All in all, disciplined investing is the right way to go if you need long-term benefits and financial stability, and there’s no shortcut to it.

Do not let emotions cloud your judgment

It is said that markets are driven by just two emotions – fear and greed. Money is always an emotional subject, but often when emotions get involved with your investment decisions, you will make wrong decisions. And they can be costly mistakes.

Even the most professional and experienced investors do not make the best decisions when they let emotions cloud their judgment. Therefore, keeping emotions away from investment decisions can give you a better chance for success.

Create a broad portfolio

Diversification is a familiar term to most investors and can be summed up with this phrase: “Don’t put all of your eggs in one basket.”

Diversification of a portfolio across asset classes and instruments is the key factor to earn optimum returns on investments with minimum risk. The level of diversification depends on your personal time horizon, risk tolerance, investment goals, financial means, and level of investment experience.

Have realistic expectations

The objective of investing is to get returns. But investors need to be realistic about the return on their investments. The stock market is not a gambling place, so don’t expect to become a millionaire overnight. Being realistic about your expectations is the most important step in achieving success in financial markets.

Therefore, setting your expectations prior to investing is one of the most crucial aspects for investing success. As the saying goes, “you won’t know when you’ve arrived if you don’t know where you are going”. Investing is much the same.

Monitor rigorously

Investing is not an easy, hands-off endeavour. Monitoring your share portfolio will enable you to make more informed decisions on when to buy and sell shares. Therefore, establish a routine, time frame, and process to review your holdings.
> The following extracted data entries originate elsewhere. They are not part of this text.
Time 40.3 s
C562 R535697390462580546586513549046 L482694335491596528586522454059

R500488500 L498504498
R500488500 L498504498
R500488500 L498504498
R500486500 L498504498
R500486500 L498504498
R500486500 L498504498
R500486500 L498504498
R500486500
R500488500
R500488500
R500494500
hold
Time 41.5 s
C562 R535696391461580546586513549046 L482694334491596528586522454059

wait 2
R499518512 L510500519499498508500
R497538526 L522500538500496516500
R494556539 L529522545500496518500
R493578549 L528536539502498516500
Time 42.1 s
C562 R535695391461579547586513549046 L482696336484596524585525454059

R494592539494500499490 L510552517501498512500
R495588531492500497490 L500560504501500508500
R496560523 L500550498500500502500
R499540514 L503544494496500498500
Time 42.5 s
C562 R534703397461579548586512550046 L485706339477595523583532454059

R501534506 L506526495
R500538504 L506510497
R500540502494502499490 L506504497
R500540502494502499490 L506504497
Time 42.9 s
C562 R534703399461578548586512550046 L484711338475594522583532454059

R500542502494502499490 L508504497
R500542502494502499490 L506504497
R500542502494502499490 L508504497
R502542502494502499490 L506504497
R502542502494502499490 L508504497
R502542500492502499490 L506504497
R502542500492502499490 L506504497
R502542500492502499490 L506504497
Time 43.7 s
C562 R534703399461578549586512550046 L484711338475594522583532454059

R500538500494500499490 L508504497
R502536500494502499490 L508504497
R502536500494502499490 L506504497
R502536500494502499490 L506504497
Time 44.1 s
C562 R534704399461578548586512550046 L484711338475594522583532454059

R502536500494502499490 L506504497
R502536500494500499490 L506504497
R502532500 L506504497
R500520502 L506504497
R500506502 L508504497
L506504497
Modern technology makes it easy to constantly keep an eye on your portfolio. If you are uncomfortable monitoring your investments yourself, hire a registered investment advisor to help.

Always browse your stock broker firm’s website or the official website of the Colombo Stock Exchange (www.cse.lk) to get comprehensive, up-to-date information.

Investors are also advised to visit www.sec.gov.lk, the official website of the SEC, to get useful information. In addition, ensure that you scrutinise all the documents you receive from your stock broker.

Avoid the herd mentality

A typical buyer’s decision to purchase shares is often heavily influenced by the actions of others. When markets are surging, everyone wants to buy shares. When the market plunges, investors sell their shares often without a rational reason. But this strategy is bound to backfire in the long run.

The world’s greatest investor Warren Buffett said: “Be fearful when others are greedy, and be greedy when others are fearful!” Therefore, a wise investor should not invest on a follow-the-crowd mentality.